Plusieurs alternatives à l’assurance emprunteur classique existent alors pour sécuriser le prêteur sans passer par une garantie décès-invalidité individuelle.
- Caution d’un garant, personne physique ou organisme de cautionnement
- Nantissement d’une assurance vie ou d’un portefeuille de titres
- Hypothèque sur un autre bien immobilier déjà détenu
- Délégation d’un contrat de prévoyance individuelle existant, si les garanties couvrent le prêt
- Un garant engage sa propre solvabilité en cas de défaillance
- Le nantissement immobilise l’épargne pendant toute la durée du prêt
- Ces solutions restent à négocier au cas par cas avec la banque prêteuse
Avant de solliciter un seul assureur, faites établir votre dossier médical par plusieurs organismes en parallèle : les grilles de référence AERAS ne sont pas appliquées de façon strictement identique d’un assureur à l’autre.
Suis-je éligible à la convention AERAS ou à la dispense de questionnaire ?
En résumé
Un risque aggravé de santé ne ferme plus systématiquement l’accès à l’assurance prêt : la convention AERAS plafonne les surprimes et organise un examen à trois niveaux pour les prêts sous 420 000 euros.
La loi Lemoine va plus loin pour les petits prêts remboursés avant 60 ans, avec une dispense totale de questionnaire de santé, tandis que le droit à l’oubli efface l’obligation de déclarer certains cancers cinq ans après la fin du traitement.
Au-delà de ces seuils ou en cas de refus persistant, garantie, nantissement et hypothèque restent des solutions concrètes pour sécuriser le prêteur sans passer par une assurance emprunteur classique.
Questions pratiques
Faut-il obligatoirement déclarer un risque aggravé de santé pour un prêt immobilier ?
Seulement si un questionnaire de santé est exigé.

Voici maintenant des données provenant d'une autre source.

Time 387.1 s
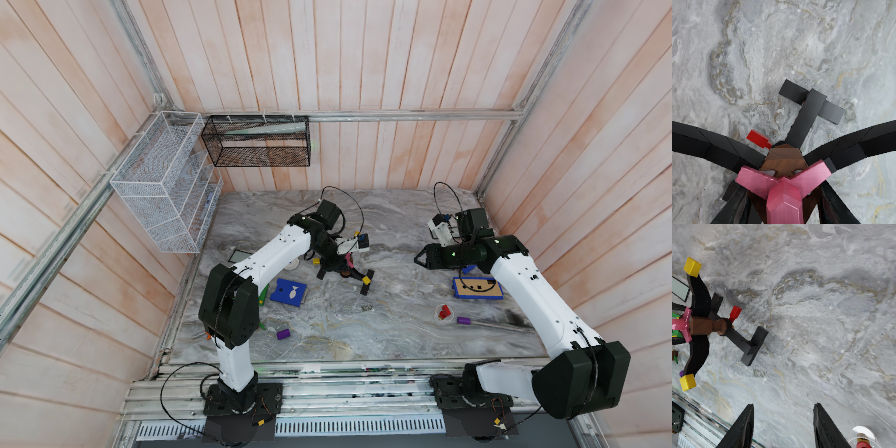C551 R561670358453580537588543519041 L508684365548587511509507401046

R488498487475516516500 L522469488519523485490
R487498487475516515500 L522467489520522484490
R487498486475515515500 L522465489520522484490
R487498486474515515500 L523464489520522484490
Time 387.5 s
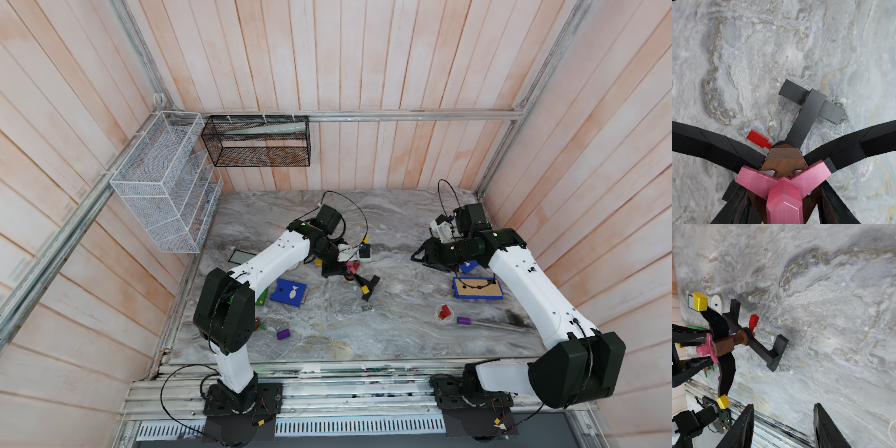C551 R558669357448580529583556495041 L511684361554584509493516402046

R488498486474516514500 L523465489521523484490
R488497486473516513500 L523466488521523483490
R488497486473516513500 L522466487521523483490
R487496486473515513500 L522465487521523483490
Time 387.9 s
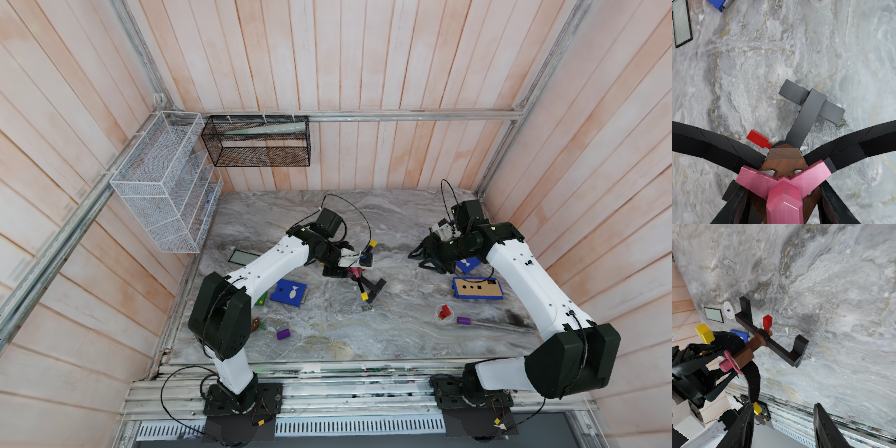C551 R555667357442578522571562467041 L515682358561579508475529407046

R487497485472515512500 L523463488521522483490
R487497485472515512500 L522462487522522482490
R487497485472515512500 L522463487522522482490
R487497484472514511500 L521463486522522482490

Sous 200 000 euros assurés avec un remboursement achevé avant 60 ans, la loi Lemoine dispense totalement de questionnaire, quelle que soit la pathologie réelle.
Combien de temps dure l’examen d’un dossier AERAS ?
Chaque niveau d’examen ajoute un délai de traitement supplémentaire, souvent plusieurs semaines pour un passage en niveau 2 ou 3. Mieux vaut lancer la démarche tôt dans le projet immobilier, avant même la signature d’un compromis.
Le droit à l’oubli s’applique-t-il aux maladies cardiovasculaires ?
Non, il concerne aujourd’hui principalement certains cancers et l’hépatite virale C. Les maladies cardiovasculaires restent traitées via la grille de référence AERAS classique, avec examen au cas par cas.
Que faire si un assureur refuse le dossier malgré la convention AERAS ?
Le dossier peut être transmis au pool de réassurance de niveau 3. En parallèle, garant, nantissement d’une assurance vie ou hypothèque sur un autre bien permettent de sécuriser le prêt sans assurance emprunteur classique.
La convention AERAS s’applique-t-elle aux crédits à la consommation ?
Le mécanisme de plafonnement des surprimes lié au revenu ne concerne que les prêts immobiliers et certains prêts professionnels. Les crédits à la consommation suivent des règles distinctes, hors du champ de ce plafonnement.